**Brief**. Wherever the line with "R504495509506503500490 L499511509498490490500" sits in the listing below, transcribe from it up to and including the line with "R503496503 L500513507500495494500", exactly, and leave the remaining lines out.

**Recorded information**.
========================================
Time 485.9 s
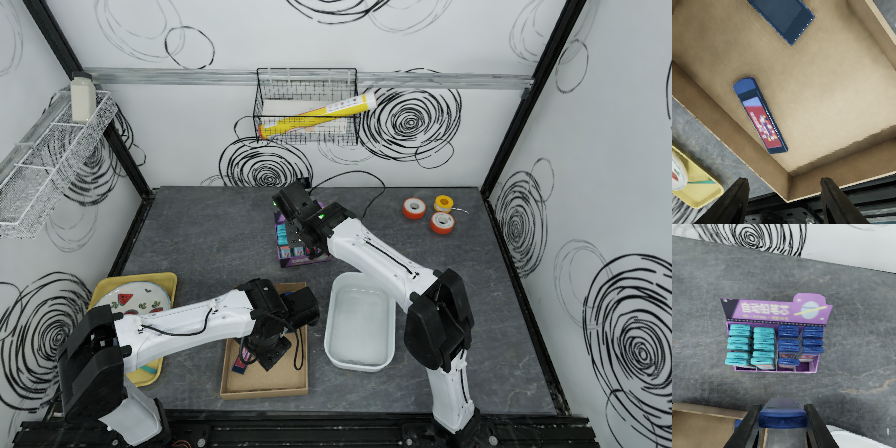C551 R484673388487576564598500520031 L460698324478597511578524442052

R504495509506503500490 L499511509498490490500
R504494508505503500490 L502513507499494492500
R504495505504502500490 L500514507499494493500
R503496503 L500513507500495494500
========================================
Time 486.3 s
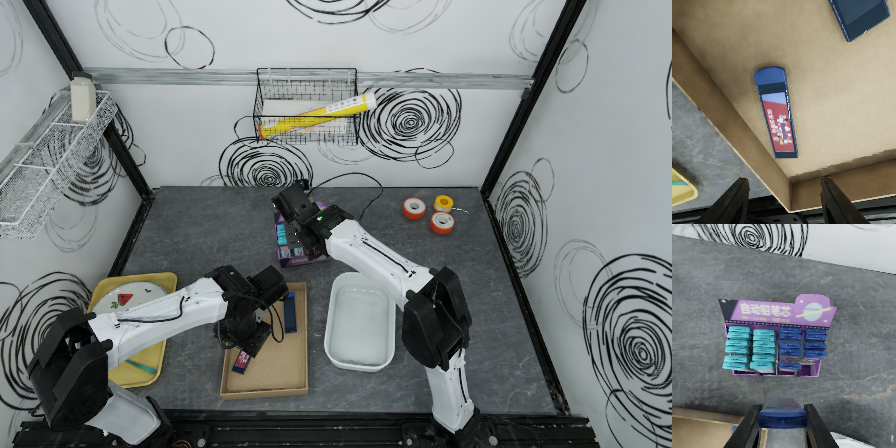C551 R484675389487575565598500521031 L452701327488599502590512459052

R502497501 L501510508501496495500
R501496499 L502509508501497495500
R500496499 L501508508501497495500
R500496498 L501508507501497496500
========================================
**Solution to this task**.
R504495509506503500490 L499511509498490490500
R504494508505503500490 L502513507499494492500
R504495505504502500490 L500514507499494493500
R503496503 L500513507500495494500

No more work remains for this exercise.